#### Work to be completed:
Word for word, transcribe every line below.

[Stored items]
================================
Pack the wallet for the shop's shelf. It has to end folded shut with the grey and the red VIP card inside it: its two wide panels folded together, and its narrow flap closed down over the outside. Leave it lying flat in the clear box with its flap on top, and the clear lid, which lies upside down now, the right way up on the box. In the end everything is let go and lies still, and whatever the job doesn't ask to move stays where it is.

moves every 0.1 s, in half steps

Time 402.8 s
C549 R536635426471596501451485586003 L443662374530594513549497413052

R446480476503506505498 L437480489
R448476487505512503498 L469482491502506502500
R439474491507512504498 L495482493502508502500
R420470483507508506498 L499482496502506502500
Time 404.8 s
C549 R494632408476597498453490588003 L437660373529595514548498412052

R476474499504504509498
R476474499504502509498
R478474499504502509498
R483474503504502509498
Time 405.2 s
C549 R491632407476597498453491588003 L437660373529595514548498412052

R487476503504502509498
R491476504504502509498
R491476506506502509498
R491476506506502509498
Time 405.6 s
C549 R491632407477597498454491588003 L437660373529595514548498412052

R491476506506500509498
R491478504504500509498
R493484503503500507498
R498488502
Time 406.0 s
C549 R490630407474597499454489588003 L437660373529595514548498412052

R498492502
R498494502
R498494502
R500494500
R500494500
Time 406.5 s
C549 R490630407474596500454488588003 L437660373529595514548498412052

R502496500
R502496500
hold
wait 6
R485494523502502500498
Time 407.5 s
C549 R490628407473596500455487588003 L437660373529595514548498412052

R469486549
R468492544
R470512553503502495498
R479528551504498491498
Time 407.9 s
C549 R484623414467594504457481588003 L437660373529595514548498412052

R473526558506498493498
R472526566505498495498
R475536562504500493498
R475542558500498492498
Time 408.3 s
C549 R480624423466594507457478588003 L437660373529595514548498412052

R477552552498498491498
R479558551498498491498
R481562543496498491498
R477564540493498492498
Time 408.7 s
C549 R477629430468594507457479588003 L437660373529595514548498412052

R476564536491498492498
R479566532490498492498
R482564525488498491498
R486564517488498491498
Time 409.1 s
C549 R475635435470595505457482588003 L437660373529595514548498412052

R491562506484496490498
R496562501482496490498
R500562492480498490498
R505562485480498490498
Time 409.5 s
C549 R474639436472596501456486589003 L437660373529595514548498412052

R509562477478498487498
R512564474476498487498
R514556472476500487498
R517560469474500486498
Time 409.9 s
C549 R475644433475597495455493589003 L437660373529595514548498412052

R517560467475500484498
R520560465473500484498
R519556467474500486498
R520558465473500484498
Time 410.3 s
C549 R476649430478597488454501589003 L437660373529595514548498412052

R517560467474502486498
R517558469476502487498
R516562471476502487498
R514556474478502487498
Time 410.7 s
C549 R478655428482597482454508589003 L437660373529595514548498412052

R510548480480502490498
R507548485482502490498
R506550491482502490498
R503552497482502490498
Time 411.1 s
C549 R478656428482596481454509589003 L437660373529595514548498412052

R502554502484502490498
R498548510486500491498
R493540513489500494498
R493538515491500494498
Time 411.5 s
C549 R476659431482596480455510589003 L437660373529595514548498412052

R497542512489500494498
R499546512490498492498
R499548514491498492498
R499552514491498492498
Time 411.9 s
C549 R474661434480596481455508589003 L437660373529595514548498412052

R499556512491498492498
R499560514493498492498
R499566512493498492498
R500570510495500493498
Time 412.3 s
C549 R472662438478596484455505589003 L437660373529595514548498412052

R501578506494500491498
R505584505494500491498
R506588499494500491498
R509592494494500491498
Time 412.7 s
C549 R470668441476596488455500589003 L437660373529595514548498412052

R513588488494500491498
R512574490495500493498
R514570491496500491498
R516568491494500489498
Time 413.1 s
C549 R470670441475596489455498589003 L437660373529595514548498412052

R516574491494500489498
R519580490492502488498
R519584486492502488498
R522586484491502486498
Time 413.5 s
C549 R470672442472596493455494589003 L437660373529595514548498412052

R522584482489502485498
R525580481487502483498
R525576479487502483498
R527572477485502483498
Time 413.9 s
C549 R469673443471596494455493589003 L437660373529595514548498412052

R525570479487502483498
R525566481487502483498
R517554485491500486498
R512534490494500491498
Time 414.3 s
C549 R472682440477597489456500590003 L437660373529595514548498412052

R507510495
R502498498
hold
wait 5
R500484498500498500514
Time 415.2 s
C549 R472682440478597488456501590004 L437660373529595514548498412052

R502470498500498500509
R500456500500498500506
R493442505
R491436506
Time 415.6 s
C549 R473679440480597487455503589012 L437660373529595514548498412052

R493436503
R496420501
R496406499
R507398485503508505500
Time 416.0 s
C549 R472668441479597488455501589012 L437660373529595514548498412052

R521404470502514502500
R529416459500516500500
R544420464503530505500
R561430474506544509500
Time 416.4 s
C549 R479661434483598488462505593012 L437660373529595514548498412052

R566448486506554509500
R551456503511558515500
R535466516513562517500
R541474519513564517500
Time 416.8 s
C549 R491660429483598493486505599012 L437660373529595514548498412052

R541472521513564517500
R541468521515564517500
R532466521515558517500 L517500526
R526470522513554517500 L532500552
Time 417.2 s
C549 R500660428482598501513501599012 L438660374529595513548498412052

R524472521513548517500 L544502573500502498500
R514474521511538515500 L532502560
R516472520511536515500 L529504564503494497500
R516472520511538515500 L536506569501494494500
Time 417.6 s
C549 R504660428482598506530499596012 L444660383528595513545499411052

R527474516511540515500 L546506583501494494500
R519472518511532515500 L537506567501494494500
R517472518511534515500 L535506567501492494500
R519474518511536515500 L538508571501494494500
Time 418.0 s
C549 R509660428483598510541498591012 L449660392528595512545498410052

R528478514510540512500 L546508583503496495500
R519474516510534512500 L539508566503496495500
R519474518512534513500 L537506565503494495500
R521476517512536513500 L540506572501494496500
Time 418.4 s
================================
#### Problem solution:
Pack the wallet for the shop's shelf. It has to end folded shut with the grey and the red VIP card inside it: its two wide panels folded together, and its narrow flap closed down over the outside. Leave it lying flat in the clear box with its flap on top, and the clear lid, which lies upside down now, the right way up on the box. In the end everything is let go and lies still, and whatever the job doesn't ask to move stays where it is.

moves every 0.1 s, in half steps

Time 402.8 s
C549 R536635426471596501451485586003 L443662374530594513549497413052

R446480476503506505498 L437480489
R448476487505512503498 L469482491502506502500
R439474491507512504498 L495482493502508502500
R420470483507508506498 L499482496502506502500
Time 404.8 s
C549 R494632408476597498453490588003 L437660373529595514548498412052

R476474499504504509498
R476474499504502509498
R478474499504502509498
R483474503504502509498
Time 405.2 s
C549 R491632407476597498453491588003 L437660373529595514548498412052

R487476503504502509498
R491476504504502509498
R491476506506502509498
R491476506506502509498
Time 405.6 s
C549 R491632407477597498454491588003 L437660373529595514548498412052

R491476506506500509498
R491478504504500509498
R493484503503500507498
R498488502
Time 406.0 s
C549 R490630407474597499454489588003 L437660373529595514548498412052

R498492502
R498494502
R498494502
R500494500
R500494500
Time 406.5 s
C549 R490630407474596500454488588003 L437660373529595514548498412052

R502496500
R502496500
hold
wait 6
R485494523502502500498
Time 407.5 s
C549 R490628407473596500455487588003 L437660373529595514548498412052

R469486549
R468492544
R470512553503502495498
R479528551504498491498
Time 407.9 s
C549 R484623414467594504457481588003 L437660373529595514548498412052

R473526558506498493498
R472526566505498495498
R475536562504500493498
R475542558500498492498
Time 408.3 s
C549 R480624423466594507457478588003 L437660373529595514548498412052

R477552552498498491498
R479558551498498491498
R481562543496498491498
R477564540493498492498
Time 408.7 s
C549 R477629430468594507457479588003 L437660373529595514548498412052

R476564536491498492498
R479566532490498492498
R482564525488498491498
R486564517488498491498
Time 409.1 s
C549 R475635435470595505457482588003 L437660373529595514548498412052

R491562506484496490498
R496562501482496490498
R500562492480498490498
R505562485480498490498
Time 409.5 s
C549 R474639436472596501456486589003 L437660373529595514548498412052

R509562477478498487498
R512564474476498487498
R514556472476500487498
R517560469474500486498
Time 409.9 s
C549 R475644433475597495455493589003 L437660373529595514548498412052

R517560467475500484498
R520560465473500484498
R519556467474500486498
R520558465473500484498
Time 410.3 s
C549 R476649430478597488454501589003 L437660373529595514548498412052

R517560467474502486498
R517558469476502487498
R516562471476502487498
R514556474478502487498
Time 410.7 s
C549 R478655428482597482454508589003 L437660373529595514548498412052

R510548480480502490498
R507548485482502490498
R506550491482502490498
R503552497482502490498
Time 411.1 s
C549 R478656428482596481454509589003 L437660373529595514548498412052

R502554502484502490498
R498548510486500491498
R493540513489500494498
R493538515491500494498
Time 411.5 s
C549 R476659431482596480455510589003 L437660373529595514548498412052

R497542512489500494498
R499546512490498492498
R499548514491498492498
R499552514491498492498
Time 411.9 s
C549 R474661434480596481455508589003 L437660373529595514548498412052

R499556512491498492498
R499560514493498492498
R499566512493498492498
R500570510495500493498
Time 412.3 s
C549 R472662438478596484455505589003 L437660373529595514548498412052

R501578506494500491498
R505584505494500491498
R506588499494500491498
R509592494494500491498
Time 412.7 s
C549 R470668441476596488455500589003 L437660373529595514548498412052

R513588488494500491498
R512574490495500493498
R514570491496500491498
R516568491494500489498
Time 413.1 s
C549 R470670441475596489455498589003 L437660373529595514548498412052

R516574491494500489498
R519580490492502488498
R519584486492502488498
R522586484491502486498
Time 413.5 s
C549 R470672442472596493455494589003 L437660373529595514548498412052

R522584482489502485498
R525580481487502483498
R525576479487502483498
R527572477485502483498
Time 413.9 s
C549 R469673443471596494455493589003 L437660373529595514548498412052

R525570479487502483498
R525566481487502483498
R517554485491500486498
R512534490494500491498
Time 414.3 s
C549 R472682440477597489456500590003 L437660373529595514548498412052

R507510495
R502498498
hold
wait 5
R500484498500498500514
Time 415.2 s
C549 R472682440478597488456501590004 L437660373529595514548498412052

R502470498500498500509
R500456500500498500506
R493442505
R491436506
Time 415.6 s
C549 R473679440480597487455503589012 L437660373529595514548498412052

R493436503
R496420501
R496406499
R507398485503508505500
Time 416.0 s
C549 R472668441479597488455501589012 L437660373529595514548498412052

R521404470502514502500
R529416459500516500500
R544420464503530505500
R561430474506544509500
Time 416.4 s
C549 R479661434483598488462505593012 L437660373529595514548498412052

R566448486506554509500
R551456503511558515500
R535466516513562517500
R541474519513564517500
Time 416.8 s
C549 R491660429483598493486505599012 L437660373529595514548498412052

R541472521513564517500
R541468521515564517500
R532466521515558517500 L517500526
R526470522513554517500 L532500552
Time 417.2 s
C549 R500660428482598501513501599012 L438660374529595513548498412052

R524472521513548517500 L544502573500502498500
R514474521511538515500 L532502560
R516472520511536515500 L529504564503494497500
R516472520511538515500 L536506569501494494500
Time 417.6 s
C549 R504660428482598506530499596012 L444660383528595513545499411052

R527474516511540515500 L546506583501494494500
R519472518511532515500 L537506567501494494500
R517472518511534515500 L535506567501492494500
R519474518511536515500 L538508571501494494500
Time 418.0 s
C549 R509660428483598510541498591012 L449660392528595512545498410052

R528478514510540512500 L546508583503496495500
R519474516510534512500 L539508566503496495500
R519474518512534513500 L537506565503494495500
R521476517512536513500 L540506572501494496500
Time 418.4 s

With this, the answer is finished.